Now, I am a bit of a pro miming to pharmacists what I want having had many months experience.
BUt I always get nervous and hope I will get the right medicine. I managed to buy some ear drops but I had already been using some and knew they didn't work. I was recommended cotton buds but they just make it all worse. Eventually, desperate I ended up in hospital, a placeĀ I had so far avoided even when I was sick in Laos. Desperate to be able to hear I saw a nurse and then a doctor who prodded around in my ears, the only english words I heard were 'dirty, very dirty' followed by other astonished sounding mutterings in Vietnamese. My hearing wasn't very good and his english wasn't terribly good but eventually I understood he would clean my 'dirty' ears out. I was very excited and avoided looking around at the dirty walls and leaking taps and (Steve later told me) bloody tissues in bins and a blood covered step near the door. I wanted to hear and be non-sick. Please.
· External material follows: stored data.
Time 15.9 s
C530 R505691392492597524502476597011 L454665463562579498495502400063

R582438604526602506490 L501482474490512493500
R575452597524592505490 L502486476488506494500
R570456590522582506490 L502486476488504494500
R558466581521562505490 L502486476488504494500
What followed was for me not enjoyable but the two nurses, the doctor and Steve all seemed to have a wonderful time as my ears were flushed out, every time some chunk of wax came out everyone would let out a disgusted cheer. Even the doctor. My humiliation continued for at least 20 minutes and that was just the first ear. Oh, and I have a picture of this going down too- will put it up when I can.
Sadly for the excited crowd my second ear had no exciting chunks and appeared to be clean. Still I could not hear. He told me through diagrams and broken english that i had an infection deeper in my ear. I am now barred form getting my ears wet, though all I have been doing is swimming and am on a number of ldifferent pills and potions for the next five days or so.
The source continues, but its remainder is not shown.